Jeffrey: It happened late in the process. One condition of her making the film was her not having to sit down to do an interview or appear on camera. She didn’t want the film to be about Parkinson’s Disease. She just had no interest in talking about the past. We knew it was important to bring the film to the present tense and let the audience have some connection to Linda. We were very clear to her about that, and we wanted to find a way to do it. One idea we were talking about was to have her come into the recording studio and read passages from her book. We wanted that literary voice to be a thread in the film. She considered it but thought it was too artificial. So, she came back with this idea to travel to Mexico on this planned trip she had. That happened very late, it was two weeks before we were going to lock picture. I think for her, that felt like a truthful way to acknowledge her in the present.
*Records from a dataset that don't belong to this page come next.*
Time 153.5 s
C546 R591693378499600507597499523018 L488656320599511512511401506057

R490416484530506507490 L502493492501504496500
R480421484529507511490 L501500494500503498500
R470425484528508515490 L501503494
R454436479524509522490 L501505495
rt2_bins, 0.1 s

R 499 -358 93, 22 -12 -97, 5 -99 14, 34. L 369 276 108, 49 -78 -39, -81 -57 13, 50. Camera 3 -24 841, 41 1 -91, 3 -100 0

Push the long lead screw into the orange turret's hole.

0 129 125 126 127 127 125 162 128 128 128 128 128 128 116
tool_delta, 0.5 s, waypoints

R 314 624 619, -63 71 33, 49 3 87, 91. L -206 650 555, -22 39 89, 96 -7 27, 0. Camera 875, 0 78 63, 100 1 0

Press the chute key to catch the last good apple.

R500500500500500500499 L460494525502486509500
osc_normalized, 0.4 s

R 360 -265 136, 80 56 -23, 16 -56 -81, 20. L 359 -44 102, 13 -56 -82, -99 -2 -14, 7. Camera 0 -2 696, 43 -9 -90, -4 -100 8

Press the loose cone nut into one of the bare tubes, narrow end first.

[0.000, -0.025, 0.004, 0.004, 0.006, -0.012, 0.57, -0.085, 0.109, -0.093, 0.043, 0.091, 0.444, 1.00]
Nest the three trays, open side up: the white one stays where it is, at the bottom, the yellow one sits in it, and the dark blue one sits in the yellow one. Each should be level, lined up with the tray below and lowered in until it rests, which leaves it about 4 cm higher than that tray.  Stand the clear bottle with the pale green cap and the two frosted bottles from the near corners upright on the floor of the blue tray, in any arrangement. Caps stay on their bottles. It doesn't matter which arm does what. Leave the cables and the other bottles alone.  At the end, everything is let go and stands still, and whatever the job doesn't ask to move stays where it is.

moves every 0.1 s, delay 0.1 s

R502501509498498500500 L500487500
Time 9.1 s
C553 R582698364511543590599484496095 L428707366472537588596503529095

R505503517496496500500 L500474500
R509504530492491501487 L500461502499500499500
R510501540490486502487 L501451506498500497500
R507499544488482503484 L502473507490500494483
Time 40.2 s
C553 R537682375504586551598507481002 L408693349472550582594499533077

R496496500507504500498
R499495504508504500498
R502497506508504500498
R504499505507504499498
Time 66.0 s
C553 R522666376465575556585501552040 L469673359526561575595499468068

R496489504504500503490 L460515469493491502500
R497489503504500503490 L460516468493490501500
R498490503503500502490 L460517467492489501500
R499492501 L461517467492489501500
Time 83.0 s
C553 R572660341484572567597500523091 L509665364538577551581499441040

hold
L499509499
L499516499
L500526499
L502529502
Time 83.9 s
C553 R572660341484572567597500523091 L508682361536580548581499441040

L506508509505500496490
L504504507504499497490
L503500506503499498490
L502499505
That is her present, with her family.
How do you pick your documentary topics?
Rob: It’s got to be interesting. It’s got to be a subject that you want to spend 1-5 years of your life living with. Sometimes it feels important and urgent and needs to be explored. Sometimes it’s something beautiful, inspiring and joyful as Linda’s music is. Sometimes it’s both.
Jeffrey: It has to touch our heart in some way. The challenge is as filmmakers is can we create something that will also touch the hearts and minds of the audience?